Another such family, which is special since its droplets are triangular, is

$$\begin{aligned} {\mathcal {U}}_\rhd =\{\{(-1,1),(-1,-1)\}, \{(0,1),(1,1)\}, \{(0,-1),(1,-1)\}\}, \end{aligned}$$

with \({\mathcal {S}}({\mathcal {U}}_\rhd )=\left\{ -e_1, \frac{1}{\sqrt{2}}(1,1), \frac{1}{\sqrt{2}}(1,-1)\right\} \) (see Fig. 6).

Fig. 6

A voter-eroding critical family without unfair directions, its stable set and a failing configuration

This family only has 3 candidates to be y and all of them fail Condition (11). In fact, say we choose \(y=-e_1\) and take \(L=2n+1\) for some fixed n. The configuration \(\eta \) given by

$$\begin{aligned} \eta ^+=\{(0,2k):k=0,\ldots ,n\}, \end{aligned}$$

yields \(\sum _{u\in \eta ^-}r_u(\eta )=n\), while \(\sum _{v\in \eta ^+}r_v(\eta )=2n\). An analogous situation happens for the other 2 candidates. However, \({\mathcal {U}}_{\rhd }\) is voter-eroding (see Proposition A.4).
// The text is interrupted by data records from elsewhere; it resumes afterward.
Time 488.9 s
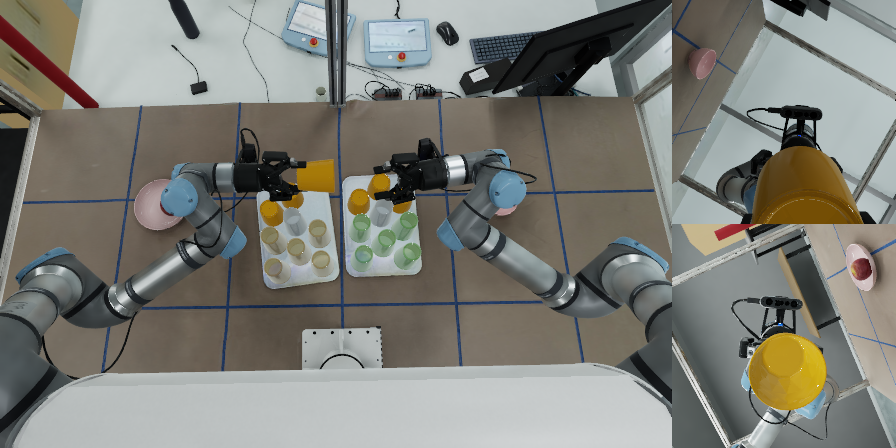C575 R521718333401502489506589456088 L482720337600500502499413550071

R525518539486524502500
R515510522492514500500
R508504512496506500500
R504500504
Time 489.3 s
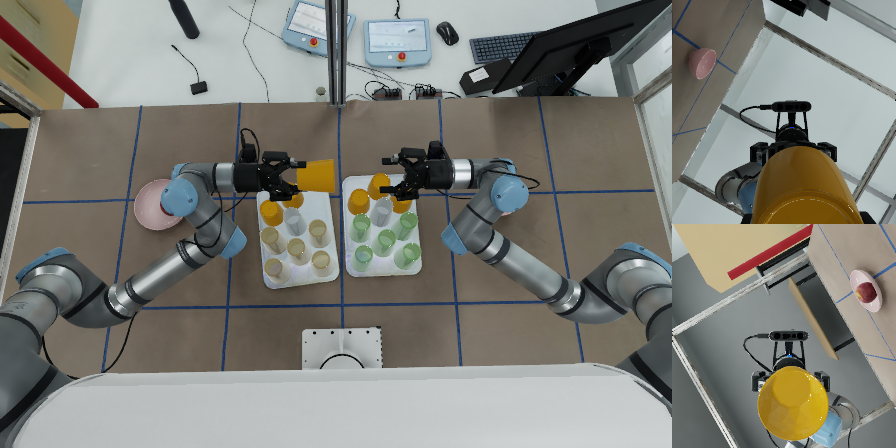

Now, we illustrate how to construct a voter-eroding family from \({\mathcal {U}}_\rhd \), in the sense of Remark A.2.

Example A.3

The direction \(y=-e_1\) is unfair for the family

$$\begin{aligned} {\mathcal {U}}_\rhd \cup \{\{(-1,2),(-1,-1)\}\}, \end{aligned}$$

this is just because we added a rule in the + side to enforce inequality (15); since it has the same stable set as \({\mathcal {U}}_\rhd \), then it is critical and voter-eroding so our main theorem holds for this new family.

In general, if we consider any rule \(X_0\subset {\mathbb {H}}_{e_1}\), \(X_0\ne \{(-1,1), (-1,-1)\}\) such that there exist \(x,x'\in X_0\) with \(x_2\geqslant -x_1\) and \(x_2'\leqslant x_1'\), we can check that \(-e_1\) is an unfair direction for the family \({\mathcal {U}}_\rhd \cup \{X_0\}\), and the latter has the same stable set as \({\mathcal {U}}_\rhd \). Of course, we can construct infinitely many such families in this way.

As a last example, we will show that \({\mathcal {U}}_{\rhd }\) is \((2+\varepsilon ,{\mathcal {S}}({\mathcal {U}}_\rhd ))\)-eroding for any \(\varepsilon >0\), by using an argument similar to the one given in the proof of Proposition 3.4, and coupling with the 1-dimensional contact process.

Proposition A.4

The family \({\mathcal {U}}_\rhd \) is voter-eroding.

Proof

The droplet erosion time \(\tau \) in the 1-dimensional dynamics associated to \(y=-e_1\) is stochastically dominated by the extinction time \(\tau _{CP}\) of a (slowed down by a 1/3 factor) contact process on \(\{1,\dots , L\}\) with parameter 1. This process is subcritical, so by Theorem 1 in [9], \(\tau _{CP}/\log L\) converges in probability to a positive constant, as \(L\rightarrow \infty \). Now, by following the same lines along the proof of Proposition 3.4, (10) and (9) are straightforward. \(\square \)